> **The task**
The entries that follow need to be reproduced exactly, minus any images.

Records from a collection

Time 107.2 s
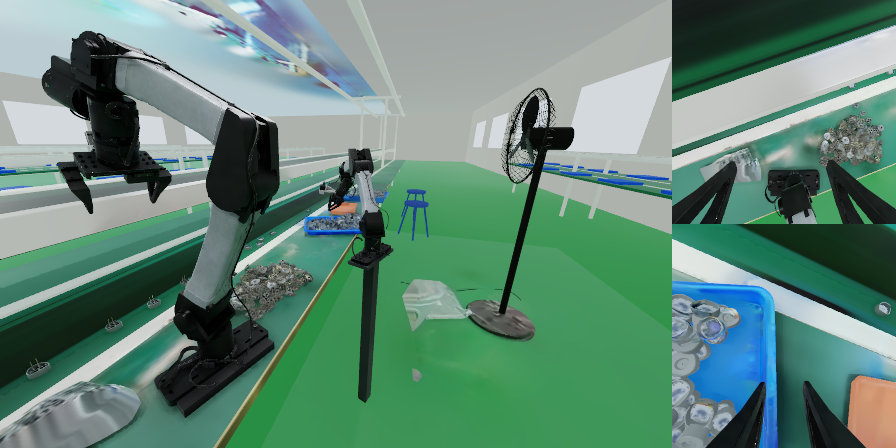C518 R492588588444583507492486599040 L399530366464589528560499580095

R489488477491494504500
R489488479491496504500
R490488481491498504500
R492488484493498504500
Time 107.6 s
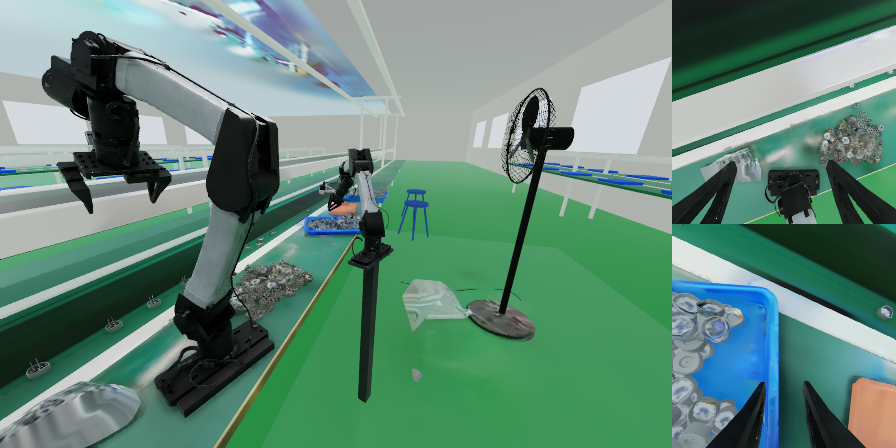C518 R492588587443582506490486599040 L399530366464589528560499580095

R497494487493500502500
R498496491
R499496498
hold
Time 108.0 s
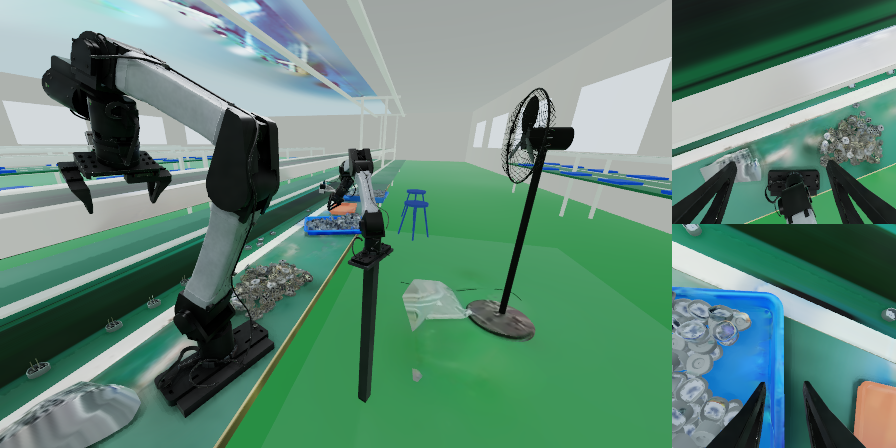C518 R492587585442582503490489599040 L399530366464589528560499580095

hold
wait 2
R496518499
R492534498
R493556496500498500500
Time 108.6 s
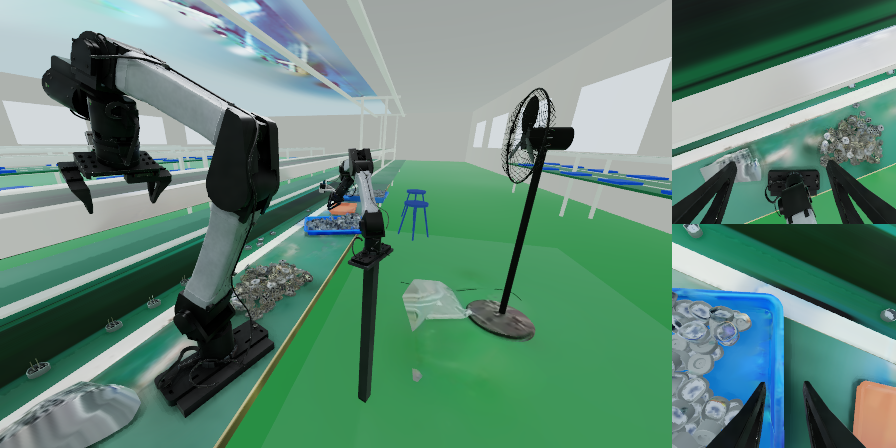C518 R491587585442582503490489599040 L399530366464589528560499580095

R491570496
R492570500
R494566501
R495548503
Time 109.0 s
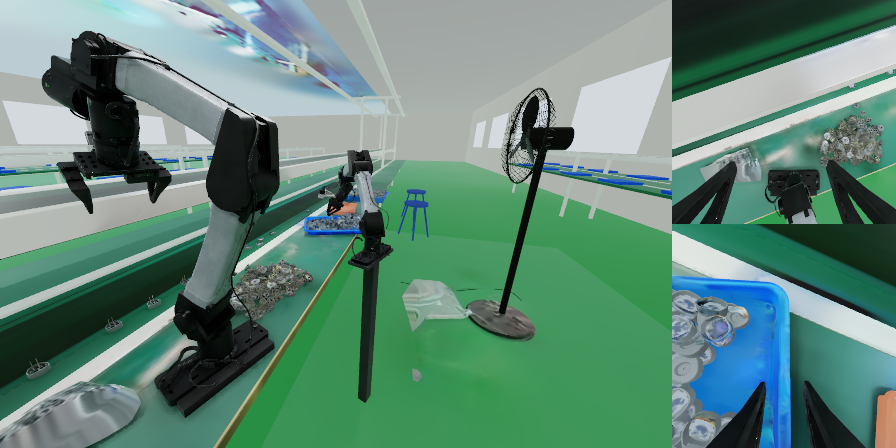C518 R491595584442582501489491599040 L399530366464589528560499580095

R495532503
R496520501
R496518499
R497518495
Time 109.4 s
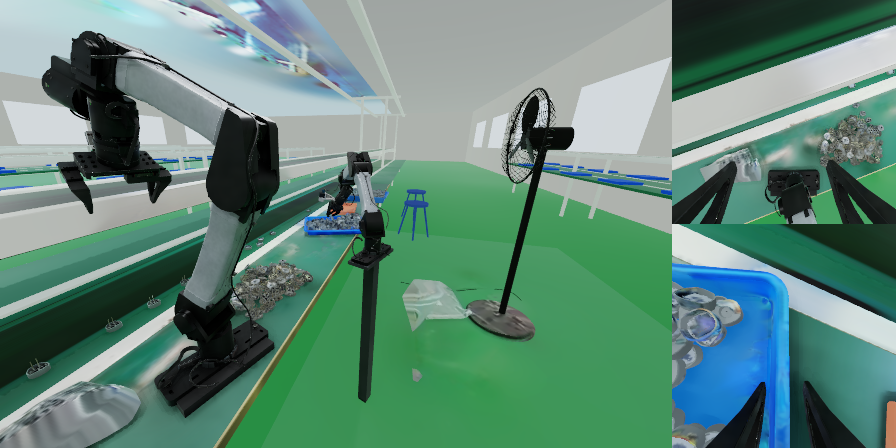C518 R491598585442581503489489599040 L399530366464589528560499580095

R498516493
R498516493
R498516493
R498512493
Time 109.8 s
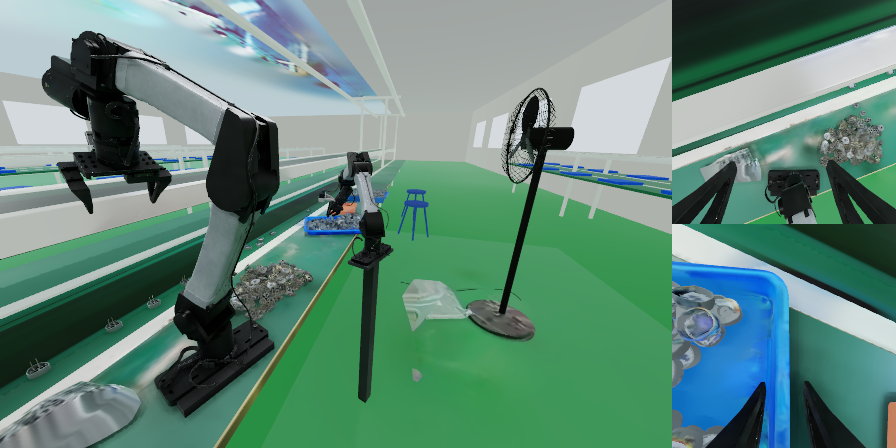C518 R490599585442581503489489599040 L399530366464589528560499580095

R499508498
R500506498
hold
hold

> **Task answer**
Time 107.2 s
C518 R492588588444583507492486599040 L399530366464589528560499580095

R489488477491494504500
R489488479491496504500
R490488481491498504500
R492488484493498504500
Time 107.6 s
C518 R492588587443582506490486599040 L399530366464589528560499580095

R497494487493500502500
R498496491
R499496498
hold
Time 108.0 s
C518 R492587585442582503490489599040 L399530366464589528560499580095

hold
wait 2
R496518499
R492534498
R493556496500498500500
Time 108.6 s
C518 R491587585442582503490489599040 L399530366464589528560499580095

R491570496
R492570500
R494566501
R495548503
Time 109.0 s
C518 R491595584442582501489491599040 L399530366464589528560499580095

R495532503
R496520501
R496518499
R497518495
Time 109.4 s
C518 R491598585442581503489489599040 L399530366464589528560499580095

R498516493
R498516493
R498516493
R498512493
Time 109.8 s
C518 R490599585442581503489489599040 L399530366464589528560499580095

R499508498
R500506498
hold
hold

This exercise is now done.